VCs are from Mars and CVCs are from Venus
Both VCs and CVCs invest in innovation but under different rules. As Nicolas Sauvage put it, “CVCs are about predictability, the distribution law. VCs look for high risk but high returns, the power law.” VCs chase outliers; CVCs seek strategic consistency.
Jody Thelander sees this tension as a design opportunity, not a divide. “There isn’t just one way,” she said. “It depends on what the goal of the CVC is and what the parent company wants.” Some aim for technology transfer and learning; others compete directly with VCs through long-term incentives like carried interest. Her advice is to start with purpose, then design compensation and governance to match.
Designing Compensation for Autonomy and Alignment
Designing a CVC’s compensation system is ultimately about independence, alignment, and education—ensuring your mission, incentives, and corporate expectations all move in the same direction.
Autonomy is a design choice. As Jody Thelander noted, “It’s very hard for a CVC to be sustainable if they just have the comp structure from the parent company.” The more independent the vehicle—off-balance-sheet, with its own fund and mandate—the easier it becomes to tie incentives to portfolio success and attract true investors rather than corporate managers.
Hiring follows a mandate. Nicolas Sauvage, as a CVC founder, advises weighting insiders heavily (two-thirds or more) when your goal is exploitation of existing businesses, and flipping that ratio for exploration of new categories. Once outside investors join, they bring market expectations—and broader notions of performance and pay.
Translate for the mothership. Corporate HR understands benchmarks and bands, not carry models. Thelander stresses using familiar metrics like percentiles, geographies, and job levels to explain compensation levers and avoid confusion.
And finally, lawyer up early. Don’t assume details will work themselves out. Define caps, vesting, liquidity triggers, and “presence-to-win” rules upfront. As Thelander cautioned, redoing an incentive plan midstream costs far more than building it right the first time.
The Long Game of Incentives
On long-term incentives, Jody laid out the spectrum succinctly:
- Corporate stock (classic corporate LTIs)
- Shadow/phantom/synthetic carry (tied to portfolio performance or specific exits)
- True carry (a direct participation in portfolio returns)
Nothing about this is fast. “Carried interest vesting times now are heading up more than 10 years,” she noted. And design details matter, not just for motivation, but for optics at the mothership. “You have to be careful that the CVC… wasn’t bringing in more returns than the actual parent company,” she cautioned. Caps and clarity prevent culture clashes.
Looking Ahead: Bullish on CVCs With Better Design
As CVCs mature, clarity and rigor matter. Thelander’s data enforces leveling, validates outliers, and tracks real impact like board participation that turns corporates into founder-friendly allies. Portfolio CEOs value corporates that deliver expertise, not just capital. Her advice to founders: ask the CVC’s true goal and ensure alignment from the start.

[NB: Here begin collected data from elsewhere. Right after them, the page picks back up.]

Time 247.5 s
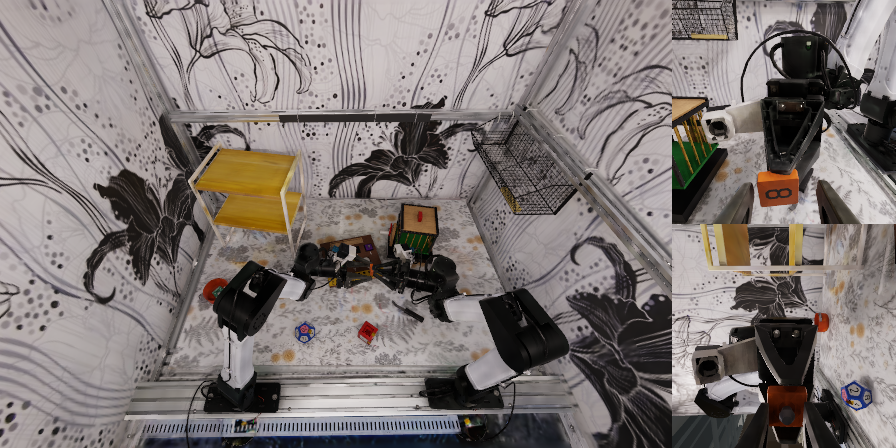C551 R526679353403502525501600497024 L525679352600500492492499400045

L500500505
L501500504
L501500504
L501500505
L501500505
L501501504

Jody is upbeat about the next decade. CVCs “are going to continue to be a very important part of the investment ecosystem,” she said, delivering an “end-to-end solution” for portfolio companies that many traditional funds now try to emulate. They are going to increasingly become bigger players as they return and extract more value from their parent companies. The difference between promise and performance will hinge on thoughtful design: mandates that match the times; incentives that match the mandate; and autonomy sufficient to recruit, decide, and deliver.